Двое суток… Почти двое суток… Пятая смена подряд. Крыша даже не течет, она уже стекла, давно. В башке - вата. И звенит. Ватный звон…
Хочется спать, даже не хочется, а не можется не спать. И я, наверное, сплю… По крайней мере – вижу сны, или их обрывки, или отголоски снов, или их тени… Они переплетаются с явью – с сырой, промозглой вонью зольного цеха и грохотом “Молисы”, и я путаюсь и вязну в них, как в тошнотворном тифозном бреду… Горят веки и безумно болит голова…, это хорошо, это не дает мне уснуть. Это, и еще голод. Жрать хочется до икоты, до рези в желудке. И я забиваю голод куревом. Правда “Беломор “ уже кончается, до конца смены не дотянуть…

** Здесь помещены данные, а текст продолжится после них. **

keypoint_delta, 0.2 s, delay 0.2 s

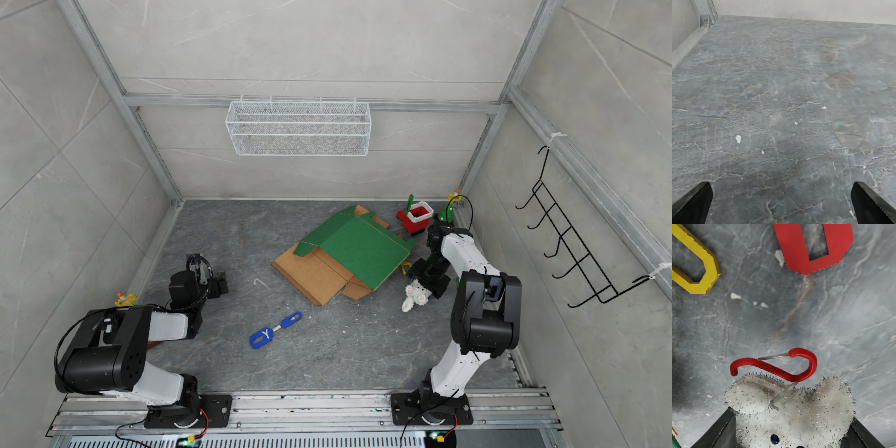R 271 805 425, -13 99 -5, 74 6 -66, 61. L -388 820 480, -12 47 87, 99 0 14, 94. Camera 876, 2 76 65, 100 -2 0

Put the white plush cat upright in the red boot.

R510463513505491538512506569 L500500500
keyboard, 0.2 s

Я купил пачку сегодня днем, в пирожковой, что рядом с заводом. Пришел туда, прямо из цеха, не переодеваясь, не умываясь. Да-а…, видок мой был колоритен… Все, кто там был, старались не смотреть на меня, я мешал им жрать, как мешает жрать кусок дерьма перед носом. А я был у них перед носом – стоял посреди зала, шатаясь от голода, бессонницы и усталости, перебирал в грязной вонючей ладони медяки, и никак не мог их сосчитать. Так и высыпал на блюдце продавщице горстку мелочи, в надежде, что там наберется двадцать копеек… Она долго пересчитывала медь, брезгливо перебирая монеты пальцем, иногда искоса, кривя губы, посматривая на меня. И тогда я тоже посмотрел на нее, посмотрел в глаза… И увидел, как кислая гримаса отвращения сползает с ее лица и на нем появляется сначала оторопь, а потом страх…
Выйдя из пирожковой, я присел – плюхнулся грязным тощим задом на асфальт, прислонился спиной к фонарному столбу и жадно закурил. Курил много…, долго… Курил столько и до тех пор, пока не загнал голод в самый дальний угол кишок…
Теперь “Беломора” почти нет. Плохо… И ни у кого не стрельнешь – не дадут… Правильно, я бы тоже не дал.
“Молиса” грохочет как десять отбойных молотков. Не слышно ни хрена, хоть пали над ухом… И звук, который я слышу, вызывает у меня, удивление, тем более что это человеческий крик. Правда, я раньше не слышал, что б люди так кричали. Так кричат свиньи, если их не убивают сразу… Бегают, заливают все кровищей из раны и кричат. А этот кричал так же, даже громче – недорезанная свинья ни за что не переорет “Молису”. Кажется, что у орущего бездонные легкие. Он орал все время, пока я туго соображал, что это и откуда орут, пока плелся к кнопке, чтобы выключить машину…
Когда выключил, человек уже затих, но я уже знал, откуда доносился крик. С первого пресса. Плетусь туда. Там сейчас стоит… этот, ну, как его, не помню… Чернявый такой, лопоухий…
Когда подхожу, лопоухого как раз оттаскивают от пресса. Руку ему сдавило, вот он и орал. Сильно видно сдавило – кожа местами лопнула, местами порвана, обломками деревянной лопатки порвало, наверное. Кисть синеет и пухнет на глазах, густо льет кровь. Чернявый уже не орет, скулит только, и слезы льются у него… Маленький он, чернявый, самый младший из нас. Вроде, говорил, четырнадцать ему… Он сидит на полу, прислонясь к стене каптерки, придерживает изуродованную руку здоровой и, как ребенок, вертя головой, пытается заглянуть каждому в глаза. Чего пытается? Ничего он там не увидит, ни у кого… Плевать нам на него и на его руку. С каждым может случиться… Жгут надо наложить, вот что. Вон как кровит. Черт, веревки никакой нет. Придется ремнем. Делаю удавку из ремня, пытаюсь нацепить ему на плечо, мальчишка скулит сильнее, испуганно вжимается в стену. Дурак, возится еще с тобой. “Держи…,“ - сиплю я. Двое берут его, один держит голову, другой – здоровую руку. Я покрепче хватаю его и пытаюсь накинуть петлю, получается плохо – рука скользит по крови. Пацан верещит и сучит ногами. Больно ему. Ну вот, затянул. Руки у меня все в крови, отираю их о рубашку, потом вымою.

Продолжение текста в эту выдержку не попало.